Step 5: Engage Your CPA Auditor and Prepare for the Audit
With monitoring in place and evidence collecting automatically, the next step is selecting an accredited CPA firm for the examination. Before the observation period starts, prepare:
- System Description: A written narrative covering your environment, data flows, control design, and the boundaries of what's in scope
- AWS Artifact download: Pull AWS's own SOC 2 report to provide to your auditor as evidence of subservice organization controls (requires agreeing to an NDA in the Artifact console)
- Evidence folders: Organize CloudTrail logs, Config compliance reports, CloudWatch alarm histories, and Security Hub findings by control category for auditor review
For Type 2, confirm your observation period start date once the clock starts, any gap discovered during that window becomes an audit finding.
Key AWS Services That Map to SOC 2 Trust Service Criteria
| SOC 2 Area | Primary AWS Services |
|---|---|
| Identity & Access (Security) | IAM, IAM Identity Center, IAM Access Analyzer, AWS Organizations + SCPs |
| Audit Logging (Security) | CloudTrail (multi-region, integrity validation), CloudWatch Logs |
| Threat Detection (Security + Availability) | GuardDuty, Security Hub, Amazon Detective |
| Configuration Compliance (Security) | AWS Config, conformance packs, AWS Control Tower |
| Encryption (Confidentiality + Privacy) | AWS KMS, AWS Certificate Manager, S3 bucket policies |
| Sensitive Data Discovery (Confidentiality) | Amazon Macie |
| Backup & Recovery (Availability) | AWS Backup, cross-region replication |
| Administrative Access Evidence (Security) | Systems Manager Session Manager |
Having these services available is only half the work — correct configuration before the observation period begins is what auditors actually evaluate. Cloudtech's AWS landing zone is built to satisfy these requirements from day one:
- Enables Security Hub and GuardDuty across all accounts and regions by default
- Centralizes CloudTrail logs to a dedicated Log Archive account with Object Lock enabled
- Applies SCPs as preventive guardrails at the AWS Organizations level
Common Mistakes to Avoid When Pursuing SOC 2 Compliance on AWS
Several missteps consistently derail SOC 2 engagements on AWS — most of them avoidable with a bit of upfront planning.
Assuming AWS's SOC 2 report covers your application. This is the most common and costly misconception. AWS's report covers only the underlying infrastructure. Your application-layer controls, IAM configurations, and data handling practices require a separate audit engagement entirely.

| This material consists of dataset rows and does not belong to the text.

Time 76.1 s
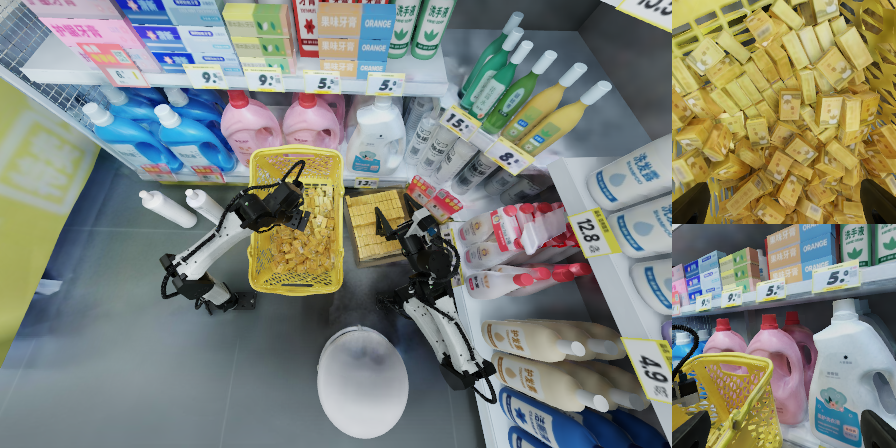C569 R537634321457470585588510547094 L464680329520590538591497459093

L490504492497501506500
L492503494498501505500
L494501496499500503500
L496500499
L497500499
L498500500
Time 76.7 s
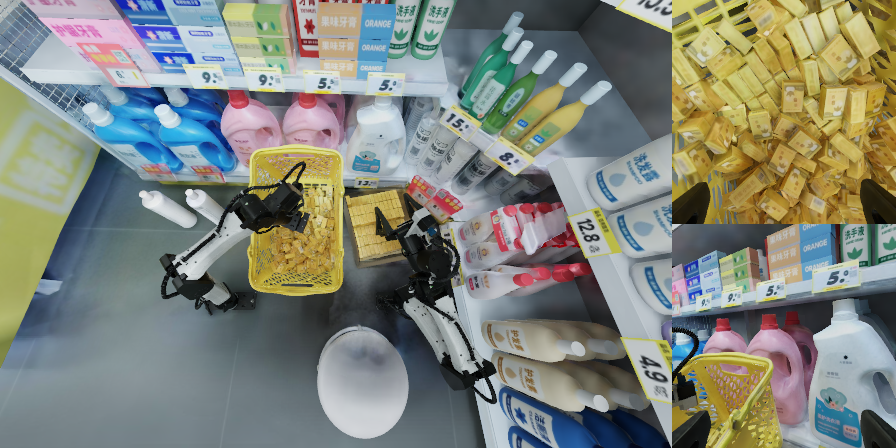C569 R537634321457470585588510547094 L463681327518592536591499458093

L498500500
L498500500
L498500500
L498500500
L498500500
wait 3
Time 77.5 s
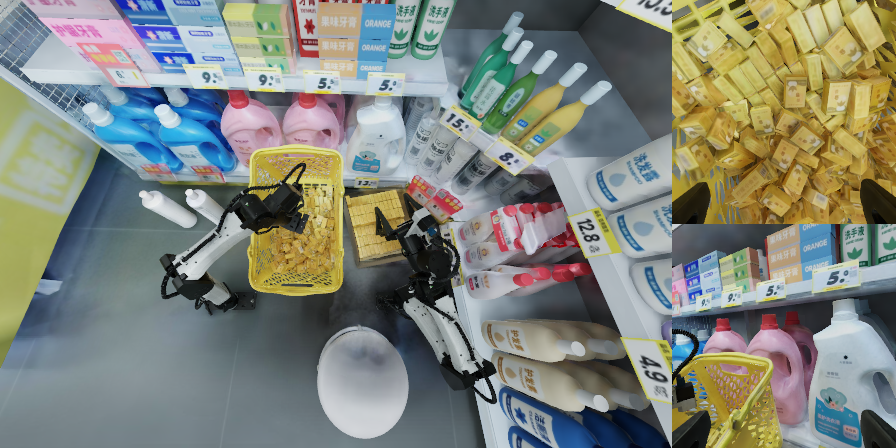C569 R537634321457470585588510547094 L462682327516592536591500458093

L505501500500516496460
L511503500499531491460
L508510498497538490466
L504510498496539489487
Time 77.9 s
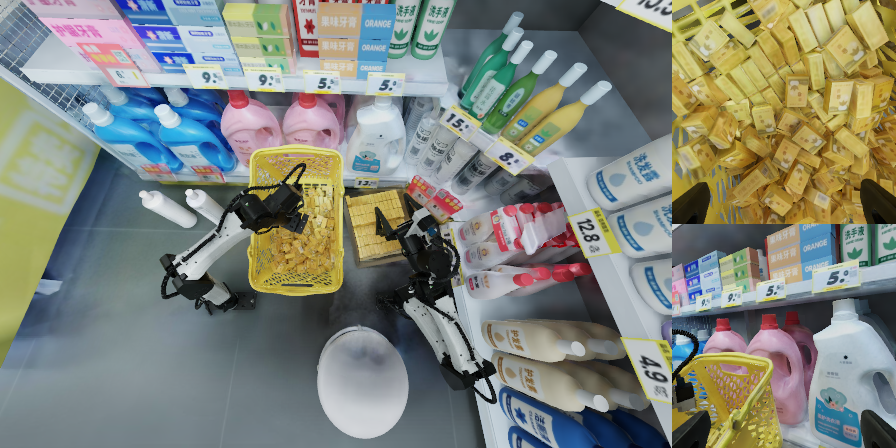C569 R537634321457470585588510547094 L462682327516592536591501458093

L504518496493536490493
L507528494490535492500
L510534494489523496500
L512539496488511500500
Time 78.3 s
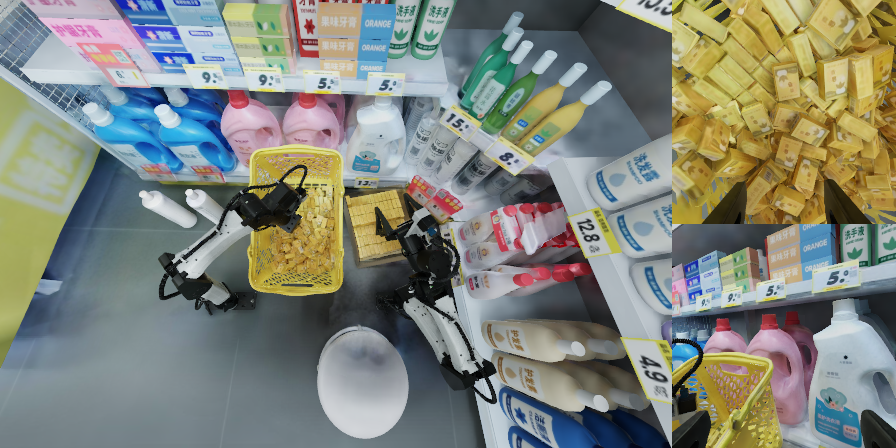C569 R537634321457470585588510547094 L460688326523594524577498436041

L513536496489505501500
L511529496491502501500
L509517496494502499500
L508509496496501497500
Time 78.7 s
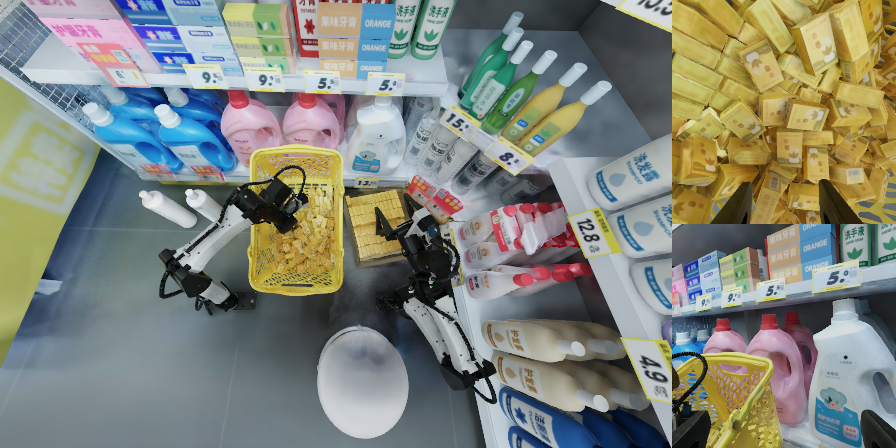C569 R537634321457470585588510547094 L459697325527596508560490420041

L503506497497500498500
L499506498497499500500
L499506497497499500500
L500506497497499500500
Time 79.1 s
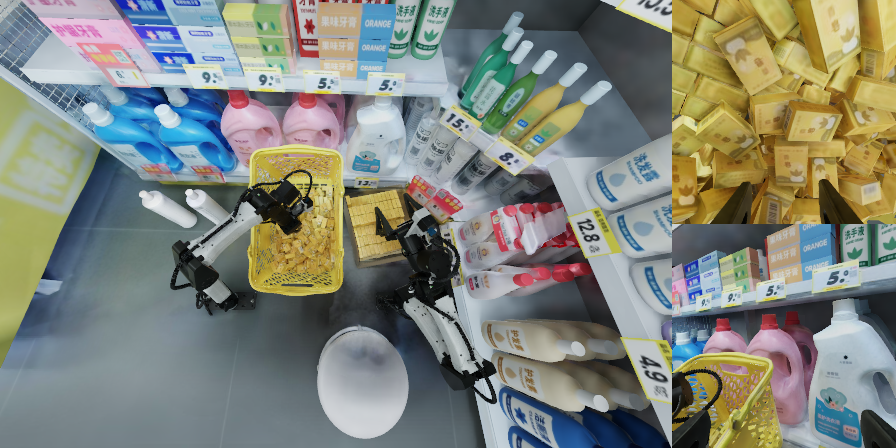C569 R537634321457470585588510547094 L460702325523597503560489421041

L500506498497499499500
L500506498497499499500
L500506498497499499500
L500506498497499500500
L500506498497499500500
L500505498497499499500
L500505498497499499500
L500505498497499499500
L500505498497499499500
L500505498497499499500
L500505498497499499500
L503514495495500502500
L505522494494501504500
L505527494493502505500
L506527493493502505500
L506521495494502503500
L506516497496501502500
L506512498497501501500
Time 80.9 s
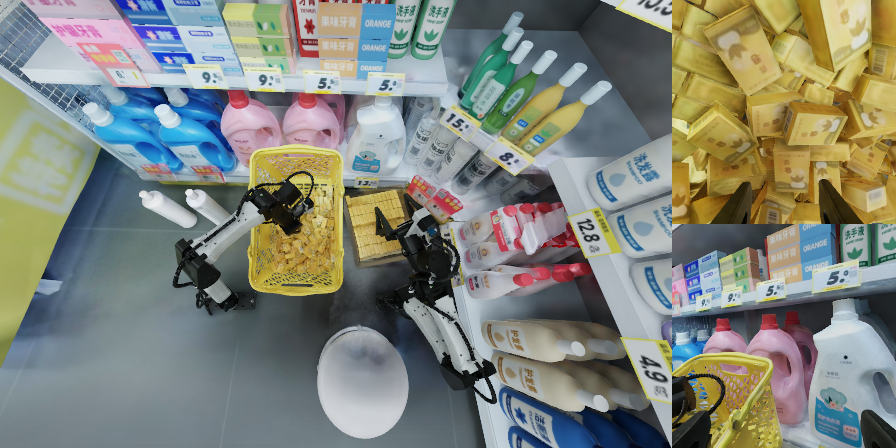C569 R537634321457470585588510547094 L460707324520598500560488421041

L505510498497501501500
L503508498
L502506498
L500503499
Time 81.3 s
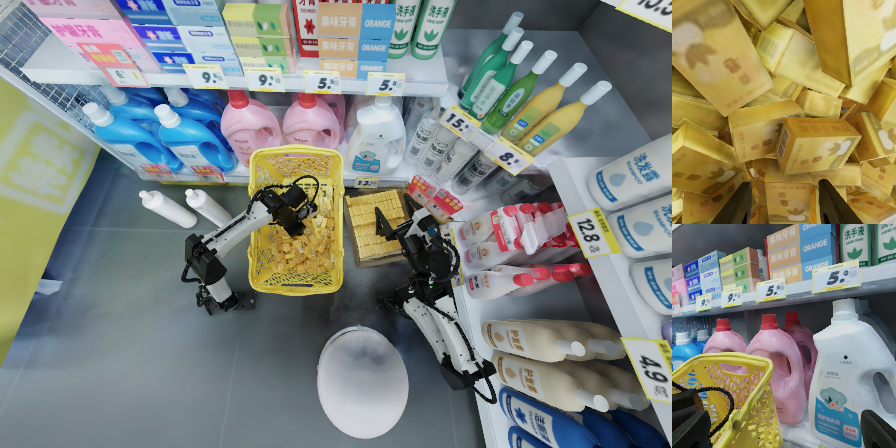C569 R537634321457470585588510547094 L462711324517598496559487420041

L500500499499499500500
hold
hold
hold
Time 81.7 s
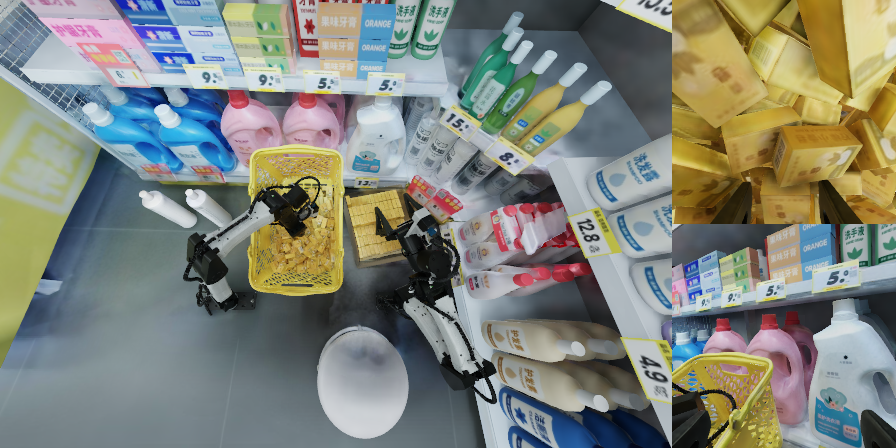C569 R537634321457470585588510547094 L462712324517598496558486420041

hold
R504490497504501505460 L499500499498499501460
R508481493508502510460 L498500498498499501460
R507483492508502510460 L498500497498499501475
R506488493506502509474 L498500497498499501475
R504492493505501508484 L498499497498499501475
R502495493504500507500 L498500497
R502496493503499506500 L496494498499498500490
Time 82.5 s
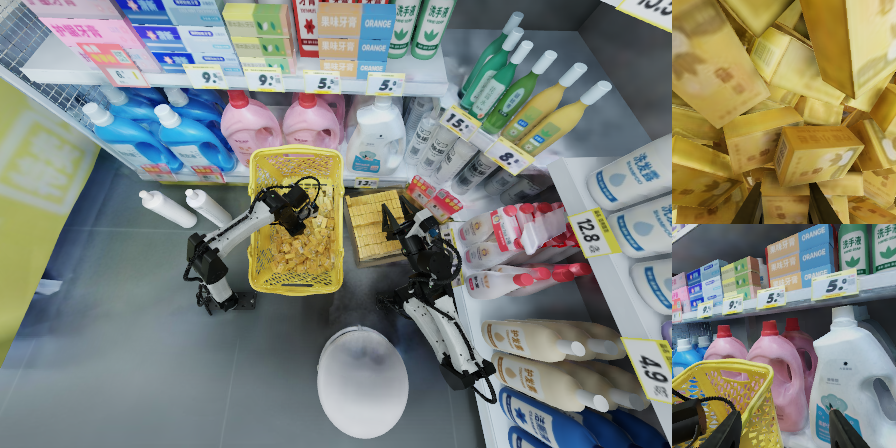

Opening the observation period before controls are in place. For Type 2, the clock starts immediately. Control gaps during the observation window become audit findings, which delay your report and can force remediation mid-audit. Run your gap assessment and fix everything before the observation period opens.
Treating compliance as a one-time project. SOC 2 Type 2 reports are valid for one year, so re-audit is annual. Letting quarterly access reviews slip, losing CloudTrail logging integrity, or allowing incident response procedures to go stale will surface as failed control tests in your next cycle.
Over-scoping from day one. Start with the Security TSC — it's mandatory. Add Availability, Confidentiality, Processing Integrity, or Privacy only when customers or regulations specifically require them. Including all five criteria unnecessarily inflates audit complexity, cost, and timeline.

Frequently Asked Questions
How do I get AWS's SOC 2 report?
AWS's SOC 2 report is available through AWS Artifact, a self-service compliance portal accessible from the AWS Management Console. You must agree to an NDA before downloading SOC 1 or SOC 2 reports. The SOC 3 (a public summary of the SOC 2) is available without an NDA.
What does a SOC 2 Type 2 checklist include?
A Type 2 checklist covers the five Trust Service Criteria (Security mandatory), requires documented implementation and continuous operation of controls over a 6–12 month observation period, and includes evidence such as access logs, encryption configurations, incident response records, and vendor monitoring documentation.
Is SOC 2 compliance legally required?
SOC 2 is not mandated by U.S. federal law, but enterprise customers, procurement teams, and regulated industries like healthcare and financial services routinely require it contractually. For SaaS companies handling sensitive customer data, it has become a de facto standard for closing enterprise deals.
How long does SOC 2 compliance take on AWS?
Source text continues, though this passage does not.